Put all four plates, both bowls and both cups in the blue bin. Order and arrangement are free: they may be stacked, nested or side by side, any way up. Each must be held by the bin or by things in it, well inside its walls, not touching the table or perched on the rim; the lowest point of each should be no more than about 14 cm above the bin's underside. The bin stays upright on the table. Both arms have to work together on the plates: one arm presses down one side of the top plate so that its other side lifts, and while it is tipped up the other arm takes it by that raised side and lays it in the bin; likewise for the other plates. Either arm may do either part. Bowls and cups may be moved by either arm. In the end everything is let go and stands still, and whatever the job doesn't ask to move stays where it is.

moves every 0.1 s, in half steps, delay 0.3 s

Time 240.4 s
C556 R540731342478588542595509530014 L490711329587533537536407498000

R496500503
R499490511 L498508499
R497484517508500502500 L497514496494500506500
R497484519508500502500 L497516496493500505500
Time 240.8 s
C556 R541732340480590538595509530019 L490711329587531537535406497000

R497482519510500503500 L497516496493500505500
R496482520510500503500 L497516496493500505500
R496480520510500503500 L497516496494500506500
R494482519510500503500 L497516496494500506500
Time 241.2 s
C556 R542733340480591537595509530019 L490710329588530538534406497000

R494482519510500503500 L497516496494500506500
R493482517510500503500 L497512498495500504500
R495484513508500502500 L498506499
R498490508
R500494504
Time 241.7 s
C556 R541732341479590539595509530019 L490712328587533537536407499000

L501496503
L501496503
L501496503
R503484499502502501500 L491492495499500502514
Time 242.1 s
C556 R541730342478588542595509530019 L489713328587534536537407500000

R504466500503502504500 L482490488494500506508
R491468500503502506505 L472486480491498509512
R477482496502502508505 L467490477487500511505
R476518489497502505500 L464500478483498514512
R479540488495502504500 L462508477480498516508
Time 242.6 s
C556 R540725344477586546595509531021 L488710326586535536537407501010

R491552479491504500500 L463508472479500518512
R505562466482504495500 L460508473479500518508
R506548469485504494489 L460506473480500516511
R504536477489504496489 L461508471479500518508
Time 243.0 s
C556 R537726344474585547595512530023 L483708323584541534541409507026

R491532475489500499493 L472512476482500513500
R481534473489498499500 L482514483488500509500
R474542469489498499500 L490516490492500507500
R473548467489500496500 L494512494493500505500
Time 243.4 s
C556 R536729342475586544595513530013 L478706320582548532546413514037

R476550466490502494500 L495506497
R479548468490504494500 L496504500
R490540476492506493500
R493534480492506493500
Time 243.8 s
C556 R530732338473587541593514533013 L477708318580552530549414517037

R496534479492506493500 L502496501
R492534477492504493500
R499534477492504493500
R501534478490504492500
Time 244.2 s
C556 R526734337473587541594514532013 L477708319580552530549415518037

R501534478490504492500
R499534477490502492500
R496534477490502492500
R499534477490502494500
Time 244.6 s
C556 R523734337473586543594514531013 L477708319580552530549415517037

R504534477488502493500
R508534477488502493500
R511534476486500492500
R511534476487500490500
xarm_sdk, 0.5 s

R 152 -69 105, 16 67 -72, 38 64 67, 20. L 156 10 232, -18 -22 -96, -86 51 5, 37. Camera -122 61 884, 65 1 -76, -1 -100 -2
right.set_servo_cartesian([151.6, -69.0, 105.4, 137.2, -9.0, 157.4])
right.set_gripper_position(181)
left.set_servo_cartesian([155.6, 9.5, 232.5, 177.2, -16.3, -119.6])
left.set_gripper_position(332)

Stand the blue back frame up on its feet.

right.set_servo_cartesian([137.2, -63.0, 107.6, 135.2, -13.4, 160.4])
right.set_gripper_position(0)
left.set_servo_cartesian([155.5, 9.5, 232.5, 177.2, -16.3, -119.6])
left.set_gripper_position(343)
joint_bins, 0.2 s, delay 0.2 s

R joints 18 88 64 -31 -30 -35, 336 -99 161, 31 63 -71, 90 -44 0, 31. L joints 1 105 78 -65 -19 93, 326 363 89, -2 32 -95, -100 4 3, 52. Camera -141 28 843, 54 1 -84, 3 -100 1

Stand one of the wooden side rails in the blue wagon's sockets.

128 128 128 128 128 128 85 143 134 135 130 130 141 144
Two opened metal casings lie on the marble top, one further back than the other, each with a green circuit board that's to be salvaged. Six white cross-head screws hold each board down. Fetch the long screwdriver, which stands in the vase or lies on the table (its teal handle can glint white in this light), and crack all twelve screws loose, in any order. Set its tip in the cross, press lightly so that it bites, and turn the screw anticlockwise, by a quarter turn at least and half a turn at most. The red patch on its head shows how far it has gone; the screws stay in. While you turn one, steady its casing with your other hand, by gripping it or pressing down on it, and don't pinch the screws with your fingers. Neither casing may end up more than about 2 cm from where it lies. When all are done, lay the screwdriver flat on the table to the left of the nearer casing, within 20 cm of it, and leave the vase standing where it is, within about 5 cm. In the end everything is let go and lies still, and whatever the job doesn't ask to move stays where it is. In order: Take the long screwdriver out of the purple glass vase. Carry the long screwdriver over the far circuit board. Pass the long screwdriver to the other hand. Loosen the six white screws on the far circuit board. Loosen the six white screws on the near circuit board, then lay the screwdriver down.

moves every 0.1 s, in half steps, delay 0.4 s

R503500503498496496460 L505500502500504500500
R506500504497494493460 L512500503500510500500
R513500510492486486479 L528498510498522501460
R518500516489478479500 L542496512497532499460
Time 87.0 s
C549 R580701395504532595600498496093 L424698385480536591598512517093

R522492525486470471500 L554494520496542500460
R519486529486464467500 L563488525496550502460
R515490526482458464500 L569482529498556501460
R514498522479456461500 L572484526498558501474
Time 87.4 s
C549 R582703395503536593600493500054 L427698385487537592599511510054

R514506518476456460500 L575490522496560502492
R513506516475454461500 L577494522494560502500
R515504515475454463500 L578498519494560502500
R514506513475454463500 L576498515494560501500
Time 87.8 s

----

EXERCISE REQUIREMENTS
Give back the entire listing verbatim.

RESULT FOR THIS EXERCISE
Put all four plates, both bowls and both cups in the blue bin. Order and arrangement are free: they may be stacked, nested or side by side, any way up. Each must be held by the bin or by things in it, well inside its walls, not touching the table or perched on the rim; the lowest point of each should be no more than about 14 cm above the bin's underside. The bin stays upright on the table. Both arms have to work together on the plates: one arm presses down one side of the top plate so that its other side lifts, and while it is tipped up the other arm takes it by that raised side and lays it in the bin; likewise for the other plates. Either arm may do either part. Bowls and cups may be moved by either arm. In the end everything is let go and stands still, and whatever the job doesn't ask to move stays where it is.

moves every 0.1 s, in half steps, delay 0.3 s

Time 240.4 s
C556 R540731342478588542595509530014 L490711329587533537536407498000

R496500503
R499490511 L498508499
R497484517508500502500 L497514496494500506500
R497484519508500502500 L497516496493500505500
Time 240.8 s
C556 R541732340480590538595509530019 L490711329587531537535406497000

R497482519510500503500 L497516496493500505500
R496482520510500503500 L497516496493500505500
R496480520510500503500 L497516496494500506500
R494482519510500503500 L497516496494500506500
Time 241.2 s
C556 R542733340480591537595509530019 L490710329588530538534406497000

R494482519510500503500 L497516496494500506500
R493482517510500503500 L497512498495500504500
R495484513508500502500 L498506499
R498490508
R500494504
Time 241.7 s
C556 R541732341479590539595509530019 L490712328587533537536407499000

L501496503
L501496503
L501496503
R503484499502502501500 L491492495499500502514
Time 242.1 s
C556 R541730342478588542595509530019 L489713328587534536537407500000

R504466500503502504500 L482490488494500506508
R491468500503502506505 L472486480491498509512
R477482496502502508505 L467490477487500511505
R476518489497502505500 L464500478483498514512
R479540488495502504500 L462508477480498516508
Time 242.6 s
C556 R540725344477586546595509531021 L488710326586535536537407501010

R491552479491504500500 L463508472479500518512
R505562466482504495500 L460508473479500518508
R506548469485504494489 L460506473480500516511
R504536477489504496489 L461508471479500518508
Time 243.0 s
C556 R537726344474585547595512530023 L483708323584541534541409507026

R491532475489500499493 L472512476482500513500
R481534473489498499500 L482514483488500509500
R474542469489498499500 L490516490492500507500
R473548467489500496500 L494512494493500505500
Time 243.4 s
C556 R536729342475586544595513530013 L478706320582548532546413514037

R476550466490502494500 L495506497
R479548468490504494500 L496504500
R490540476492506493500
R493534480492506493500
Time 243.8 s
C556 R530732338473587541593514533013 L477708318580552530549414517037

R496534479492506493500 L502496501
R492534477492504493500
R499534477492504493500
R501534478490504492500
Time 244.2 s
C556 R526734337473587541594514532013 L477708319580552530549415518037

R501534478490504492500
R499534477490502492500
R496534477490502492500
R499534477490502494500
Time 244.6 s
C556 R523734337473586543594514531013 L477708319580552530549415517037

R504534477488502493500
R508534477488502493500
R511534476486500492500
R511534476487500490500
xarm_sdk, 0.5 s

R 152 -69 105, 16 67 -72, 38 64 67, 20. L 156 10 232, -18 -22 -96, -86 51 5, 37. Camera -122 61 884, 65 1 -76, -1 -100 -2
right.set_servo_cartesian([151.6, -69.0, 105.4, 137.2, -9.0, 157.4])
right.set_gripper_position(181)
left.set_servo_cartesian([155.6, 9.5, 232.5, 177.2, -16.3, -119.6])
left.set_gripper_position(332)

Stand the blue back frame up on its feet.

right.set_servo_cartesian([137.2, -63.0, 107.6, 135.2, -13.4, 160.4])
right.set_gripper_position(0)
left.set_servo_cartesian([155.5, 9.5, 232.5, 177.2, -16.3, -119.6])
left.set_gripper_position(343)
joint_bins, 0.2 s, delay 0.2 s

R joints 18 88 64 -31 -30 -35, 336 -99 161, 31 63 -71, 90 -44 0, 31. L joints 1 105 78 -65 -19 93, 326 363 89, -2 32 -95, -100 4 3, 52. Camera -141 28 843, 54 1 -84, 3 -100 1

Stand one of the wooden side rails in the blue wagon's sockets.

128 128 128 128 128 128 85 143 134 135 130 130 141 144
Two opened metal casings lie on the marble top, one further back than the other, each with a green circuit board that's to be salvaged. Six white cross-head screws hold each board down. Fetch the long screwdriver, which stands in the vase or lies on the table (its teal handle can glint white in this light), and crack all twelve screws loose, in any order. Set its tip in the cross, press lightly so that it bites, and turn the screw anticlockwise, by a quarter turn at least and half a turn at most. The red patch on its head shows how far it has gone; the screws stay in. While you turn one, steady its casing with your other hand, by gripping it or pressing down on it, and don't pinch the screws with your fingers. Neither casing may end up more than about 2 cm from where it lies. When all are done, lay the screwdriver flat on the table to the left of the nearer casing, within 20 cm of it, and leave the vase standing where it is, within about 5 cm. In the end everything is let go and lies still, and whatever the job doesn't ask to move stays where it is. In order: Take the long screwdriver out of the purple glass vase. Carry the long screwdriver over the far circuit board. Pass the long screwdriver to the other hand. Loosen the six white screws on the far circuit board. Loosen the six white screws on the near circuit board, then lay the screwdriver down.

moves every 0.1 s, in half steps, delay 0.4 s

R503500503498496496460 L505500502500504500500
R506500504497494493460 L512500503500510500500
R513500510492486486479 L528498510498522501460
R518500516489478479500 L542496512497532499460
Time 87.0 s
C549 R580701395504532595600498496093 L424698385480536591598512517093

R522492525486470471500 L554494520496542500460
R519486529486464467500 L563488525496550502460
R515490526482458464500 L569482529498556501460
R514498522479456461500 L572484526498558501474
Time 87.4 s
C549 R582703395503536593600493500054 L427698385487537592599511510054

R514506518476456460500 L575490522496560502492
R513506516475454461500 L577494522494560502500
R515504515475454463500 L578498519494560502500
R514506513475454463500 L576498515494560501500
Time 87.8 s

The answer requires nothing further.